Mijn eerste herinnering is van pijn en angst. Ik was 5, liep weg van mijn vader, die me uiteindelijk op de houten planken van onze achterporch betrapte en me sloeg tot ik in mijn broek plaste. Het is een geheugen dat ik niet kan wissen, een herinnering die me soms zelfs op 29-jarige leeftijd als een ineffectief, gebroken kind voelt. Maar het is ook een herinnering die ik ervoor zal zorgen dat mijn zoon nooit zal hebben.
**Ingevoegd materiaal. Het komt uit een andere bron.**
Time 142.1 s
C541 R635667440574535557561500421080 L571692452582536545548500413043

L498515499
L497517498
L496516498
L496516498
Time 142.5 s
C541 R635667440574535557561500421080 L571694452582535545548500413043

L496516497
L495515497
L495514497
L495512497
En hoewel velen me misschien bekritiseren vanwege het niet disciplineren van mijn kind en het snel beëindigen van zijn "slechte" gedrag, kon ik - en kan het nog steeds niet - mezelf ertoe brengen om mijn kind te slaan. Ik kan hem niet slaan, zijn handje slaan, of hem fysiek bestraffen. Ik weet hoe het voelt om pijn in de handen van een ouder te voelen, en zelfs als het nuttig kan zijn (hoewel een recente studie bevestigd heeft dat slaan niet werkt), kan ik het gewoon niet. Er is een mentaal blok, een muur in mijn hoofd, versterkt door jaren van huiselijk geweld, dat weerhoudt me om te doen wat veel ouders gemakkelijk lijken te doen.
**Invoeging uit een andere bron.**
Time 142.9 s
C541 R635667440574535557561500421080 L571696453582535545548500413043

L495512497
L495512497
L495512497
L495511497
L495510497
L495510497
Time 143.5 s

En misschien is dat de zilveren rand van mijn PTSS-diagnose. Ik ben me terdege bewust van de langdurige schade die geweld en misbruik bij een kind hebben. Mijn eerste herinnering is van pijn en angst. Ik was 5, liep weg van mijn vader, die me uiteindelijk op de houten planken van onze achterporch betrapte en me sloeg tot ik in mijn broek plaste. Het is een geheugen dat ik niet kan wissen, een herinnering die me soms zelfs op 29-jarige leeftijd als een ineffectief, gebroken kind voelt. Maar het is ook een herinnering die ik ervoor zal zorgen dat mijn zoon nooit zal hebben. We hebben alternatieve methoden voor discipline gevonden, en hoewel ze frustrerend zijn en een waanzinnige hoeveelheid geduld vereisen, hebben ze ons geholpen om het peuterleven te doorlopen op een manier die we allemaal prettig vinden.
Mijn diagnoses zorgen ervoor dat mijn zoon nooit zal ervaren wat ik heb meegemaakt. Mijn diagnoses zijn een herinnering aan waar ik ben geweest, hoe ver ik ben gekomen en mijn vaste belofte dat ik nooit meer zal teruggaan.